Insights from the Second Erasmus Meeting in Thisted: Biomass Production of Yeast Influenced by the Crabtree and Pasteur Effects
From March 31 to April 4, 2025, the charming town of Thisted in Denmark became a vibrant gathering point for teachers and students from across Europe, all coming together to explore the world of yeast metabolism. This is the second Erasmus meeting in the Thisted Gymnasium, a event under the Erasmus+ framework, focused on a topic crucial for many industries: biomass production in yeast and the critical roles of the Crabtree and Pasteur effects. These two phenomena have far-reaching implications for industrial fermentation processes, from biofuel production to brewing and biotechnology.

The event offered a unique opportunity for collaborative learning, where participants could share knowledge, discuss research, and deepen their understanding of yeast’s metabolic pathways, especially in relation to optimizing them for more sustainable production. The Danish hospitality was heartwarming, with students and teachers from France, Germany, Slovakia, Greece, Poland, the Czech Republic, and Lithuania attending the event. While some students stayed with local host families, others enjoyed their stay in cozy cabins nestled along the beautiful fjord, combining the best of both cultural exchange and a peaceful, scenic atmosphere.
The laboratory internship was instructed by an international mentor team, consisting of students from Denmark, Poland and the Czech Republic. The five workgroups, each consisting of four participants, at least one teacher and two mentors, took on the challenge of exploring how the Crabtree and Pasteur effects impact yeast’s growth, fermentation, and overall productivity.

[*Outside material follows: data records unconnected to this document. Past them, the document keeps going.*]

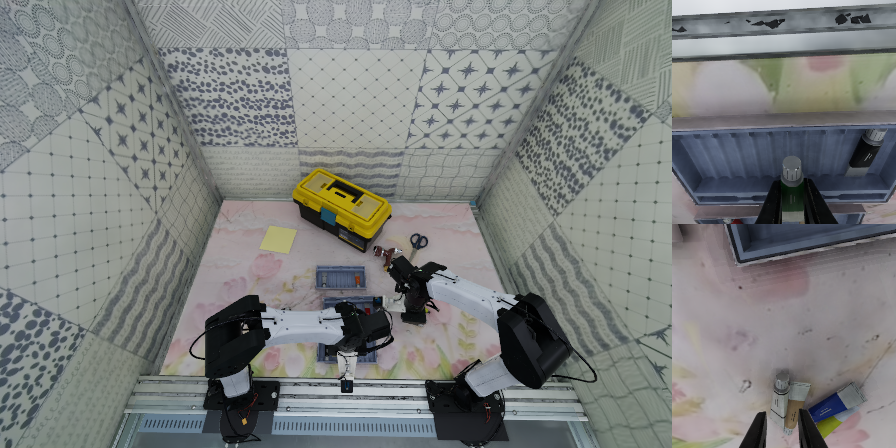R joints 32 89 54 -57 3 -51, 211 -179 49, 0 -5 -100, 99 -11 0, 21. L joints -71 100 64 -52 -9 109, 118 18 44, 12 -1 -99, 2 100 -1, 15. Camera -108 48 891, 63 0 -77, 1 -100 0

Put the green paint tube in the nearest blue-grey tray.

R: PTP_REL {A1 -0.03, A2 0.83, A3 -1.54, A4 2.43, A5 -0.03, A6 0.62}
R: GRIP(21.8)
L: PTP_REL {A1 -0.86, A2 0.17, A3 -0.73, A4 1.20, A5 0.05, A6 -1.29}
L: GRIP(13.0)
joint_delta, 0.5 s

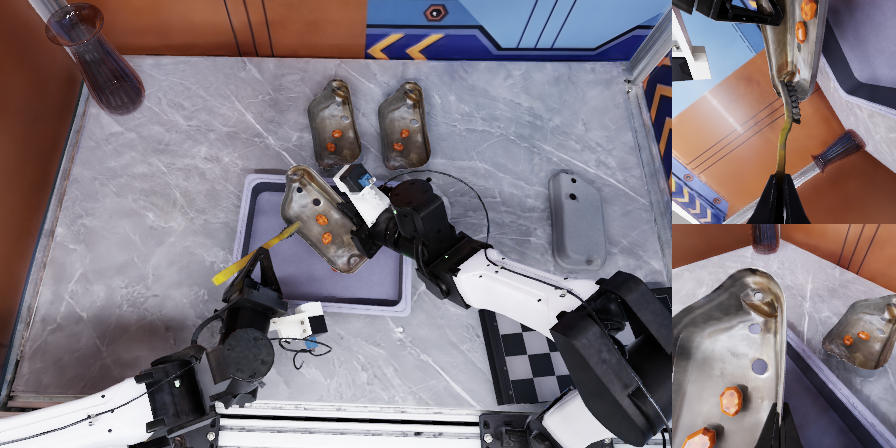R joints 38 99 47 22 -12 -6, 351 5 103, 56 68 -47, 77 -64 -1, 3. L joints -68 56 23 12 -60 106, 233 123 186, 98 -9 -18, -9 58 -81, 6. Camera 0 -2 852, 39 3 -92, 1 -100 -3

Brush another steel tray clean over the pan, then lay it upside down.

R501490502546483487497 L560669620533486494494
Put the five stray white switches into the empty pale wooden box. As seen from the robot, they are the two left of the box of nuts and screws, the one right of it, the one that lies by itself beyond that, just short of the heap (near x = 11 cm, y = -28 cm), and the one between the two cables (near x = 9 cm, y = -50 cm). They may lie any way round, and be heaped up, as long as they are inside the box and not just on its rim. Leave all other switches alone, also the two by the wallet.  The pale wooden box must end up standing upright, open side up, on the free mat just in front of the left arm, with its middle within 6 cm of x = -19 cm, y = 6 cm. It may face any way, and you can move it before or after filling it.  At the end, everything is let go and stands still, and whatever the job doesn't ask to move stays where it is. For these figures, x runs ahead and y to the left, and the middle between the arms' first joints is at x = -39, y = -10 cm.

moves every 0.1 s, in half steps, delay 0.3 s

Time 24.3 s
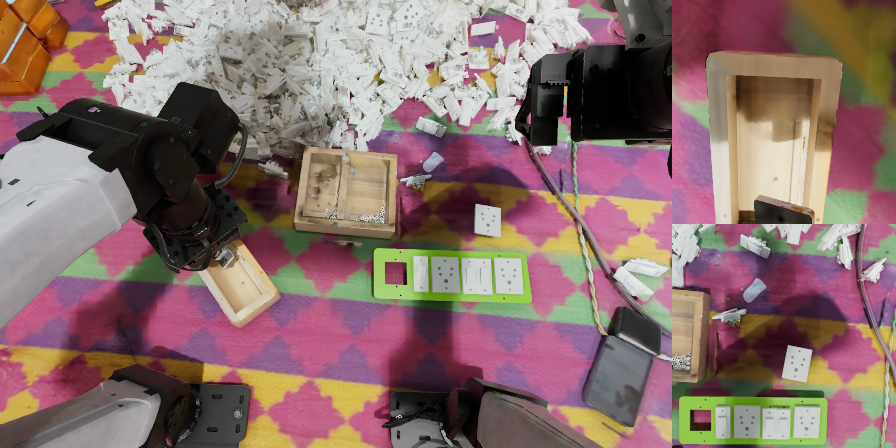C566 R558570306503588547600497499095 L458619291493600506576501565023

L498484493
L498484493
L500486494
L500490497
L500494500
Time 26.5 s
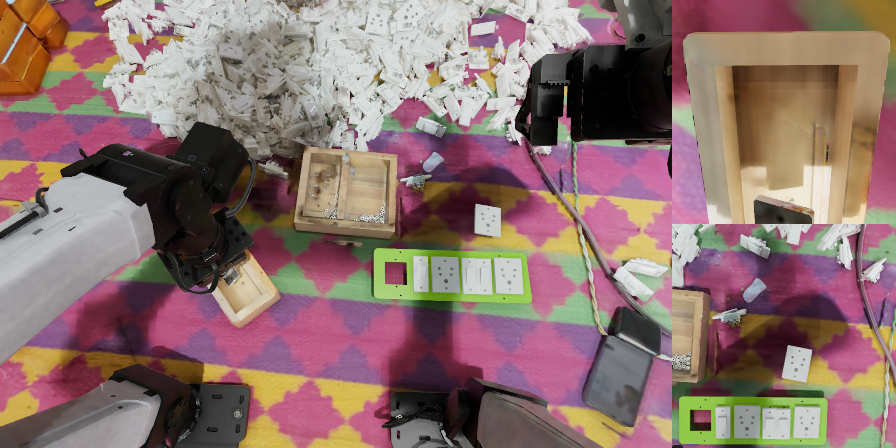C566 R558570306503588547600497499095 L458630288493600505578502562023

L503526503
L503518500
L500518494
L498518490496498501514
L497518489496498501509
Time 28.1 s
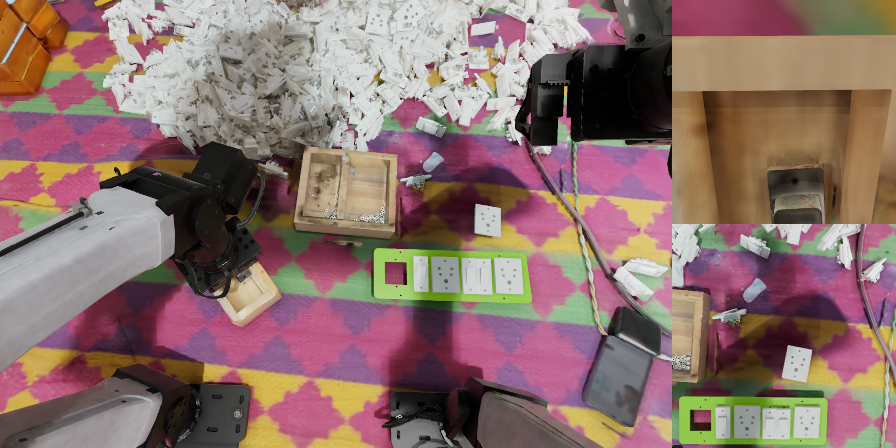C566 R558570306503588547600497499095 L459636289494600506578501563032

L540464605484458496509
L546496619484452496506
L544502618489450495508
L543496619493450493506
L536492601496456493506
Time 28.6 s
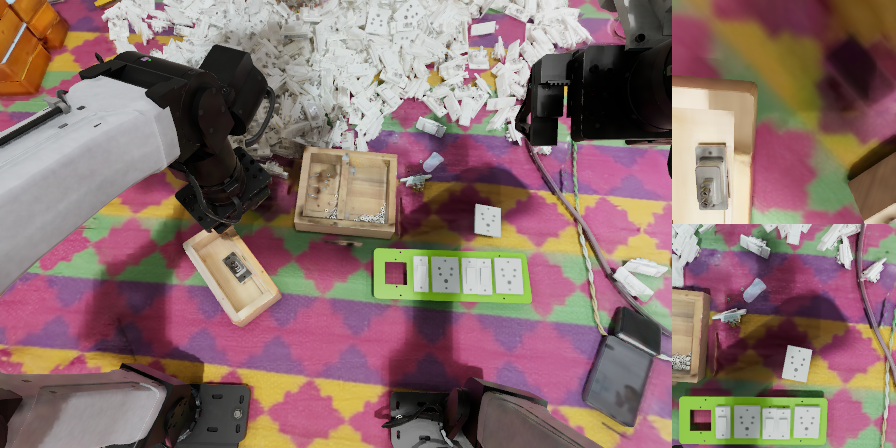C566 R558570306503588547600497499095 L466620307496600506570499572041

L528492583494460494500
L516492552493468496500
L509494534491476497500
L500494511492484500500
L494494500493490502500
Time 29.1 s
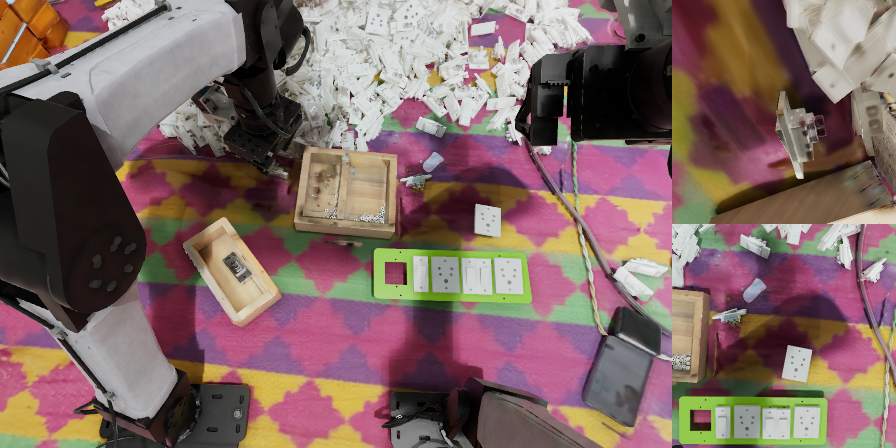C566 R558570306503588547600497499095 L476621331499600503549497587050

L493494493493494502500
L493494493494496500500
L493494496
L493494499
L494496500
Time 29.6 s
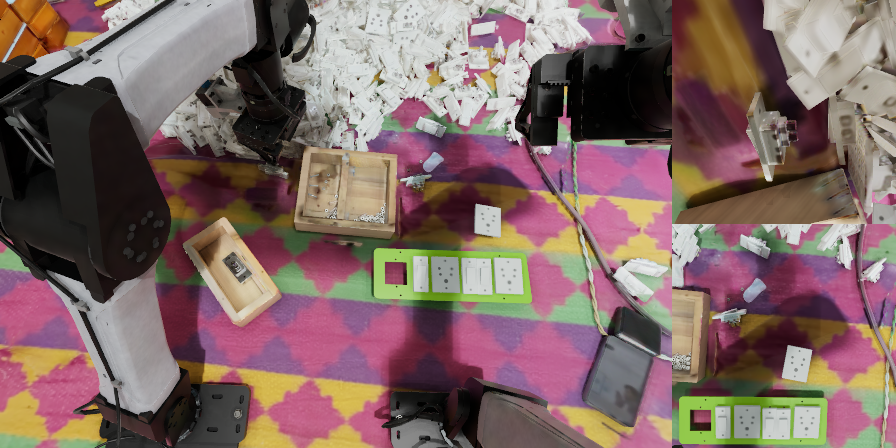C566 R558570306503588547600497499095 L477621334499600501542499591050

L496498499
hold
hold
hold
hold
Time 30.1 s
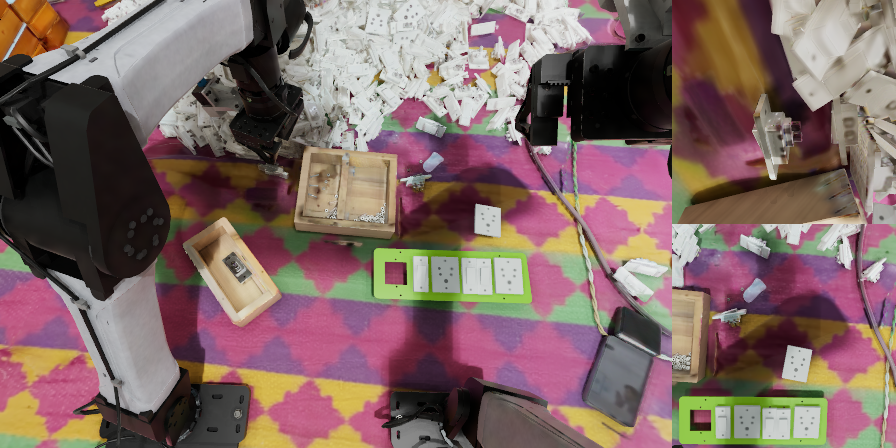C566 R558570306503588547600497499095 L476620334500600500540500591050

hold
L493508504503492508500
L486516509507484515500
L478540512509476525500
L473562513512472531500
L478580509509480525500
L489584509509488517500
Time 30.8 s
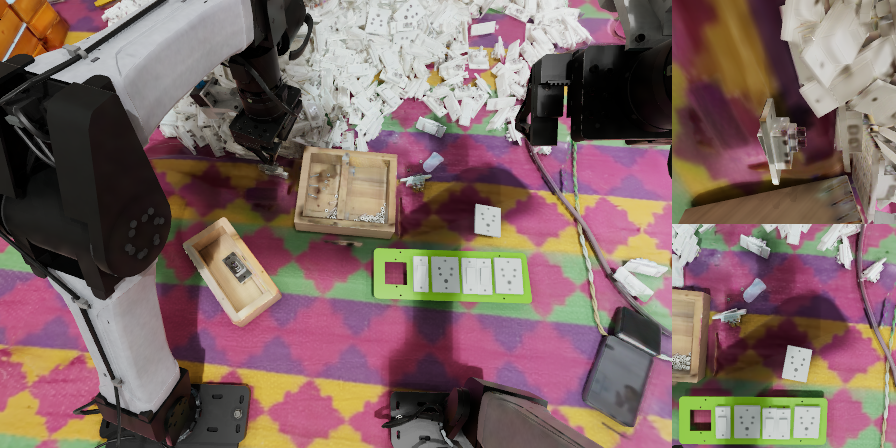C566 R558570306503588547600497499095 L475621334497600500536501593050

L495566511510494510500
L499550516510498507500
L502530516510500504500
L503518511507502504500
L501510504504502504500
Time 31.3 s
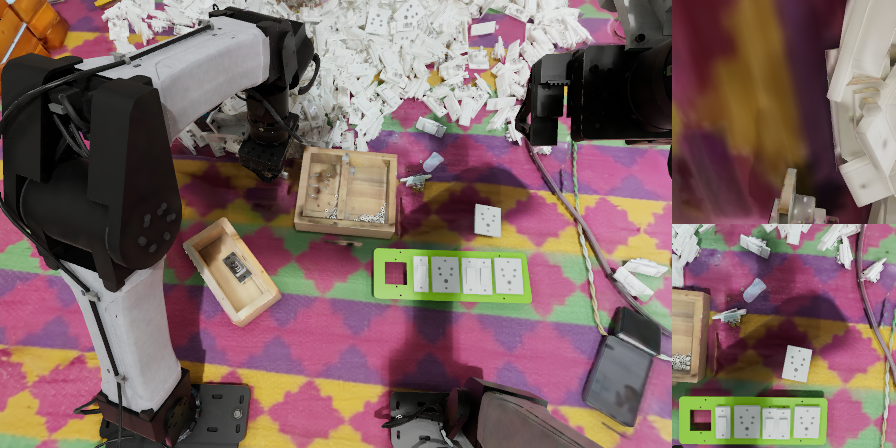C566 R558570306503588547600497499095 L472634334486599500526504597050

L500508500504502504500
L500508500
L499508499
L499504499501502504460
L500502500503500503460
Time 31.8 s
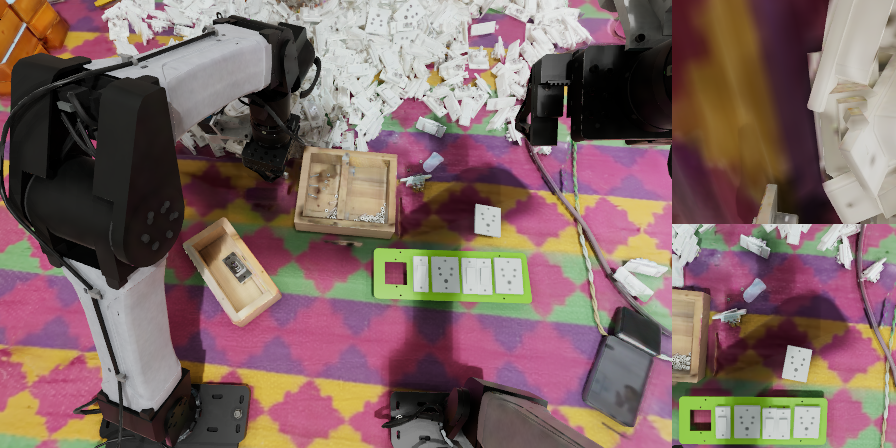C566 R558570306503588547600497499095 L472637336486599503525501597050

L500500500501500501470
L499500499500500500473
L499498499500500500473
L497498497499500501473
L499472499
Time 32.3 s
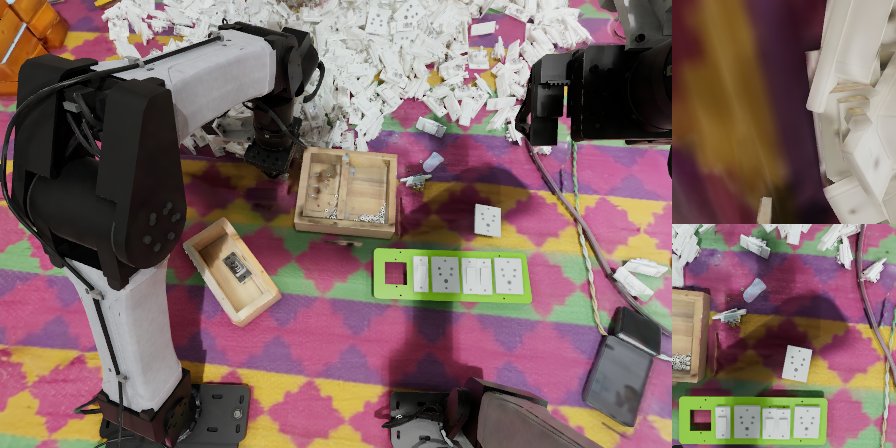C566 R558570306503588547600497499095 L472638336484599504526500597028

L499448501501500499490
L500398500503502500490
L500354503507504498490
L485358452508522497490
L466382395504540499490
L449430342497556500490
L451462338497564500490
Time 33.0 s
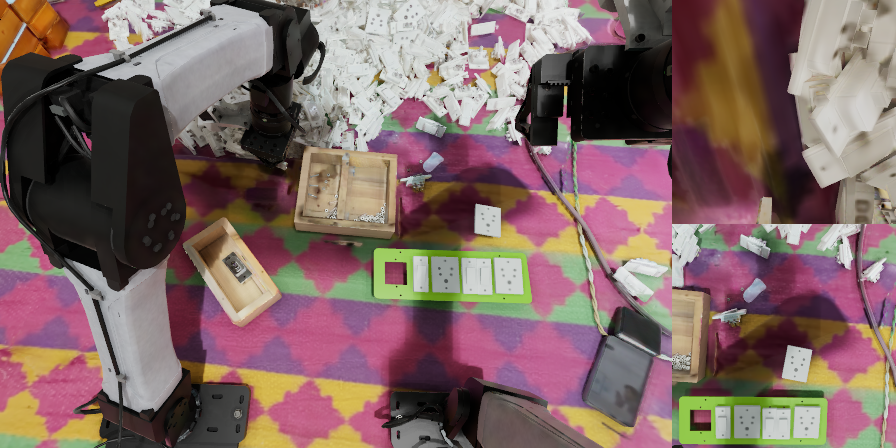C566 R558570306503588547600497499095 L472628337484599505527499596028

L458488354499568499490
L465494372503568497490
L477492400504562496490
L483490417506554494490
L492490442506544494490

The experiments for this meeting where a preparation for the next meeting in Brno, Czech Republic. The experiment focused on understanding how yeast produces biomass under different conditions: anaerobic or aerobic? Glucose, starch, maltose or fructose? The scientific question was: “What is the best way to produce yeast”. During the first few days, all participants received an introduction to yeast biology and learned basic laboratory techniques—such as precise pipetting, working with a photometer, and measuring optical density, ethanol, and glucose. A special highlight of the program was the lecture by Per Halkjær Nielsen from Aalborg University on Wednesday. He explained the role of bacteria in biotechnology.

Besides the practical execution of the experiments, background information about the experiments was presented by international mentor teams. The work groups also evaluated their results and presented them to the audience. These presentations revealed significant differences between Ethanol, Glucose and Optical Density Values.
To figure out the best student out of all, the students were challenged in a multiple-choice exam at the end of the meeting. The top three participants received a project certificate, and the best student was given a special reward. Konrad from Poland was the best student of the mentor team. Additionally, from Czech Republic, Štěpán achieved the highest score out of the non-mentors.

Furthermore, the students did an excursion to Aarhus and visited the Moesgaard and ARoS museum. In Moesgaard we experienced the people of the past, human development, based on the latest researches and technologies. Afterwards they got free time to explore the city. On the last day we took a peaceful walk along the beach by the North Sea. It was a perfect way to unwind and bond as a group, creating beautiful memories that would stay with us long after the event had ended.
The meeting ended with a final celebration at school which included dinner and a diashow of the highlights of the week. We hope to see each other again in the next meeting in Brno in Czech Republic.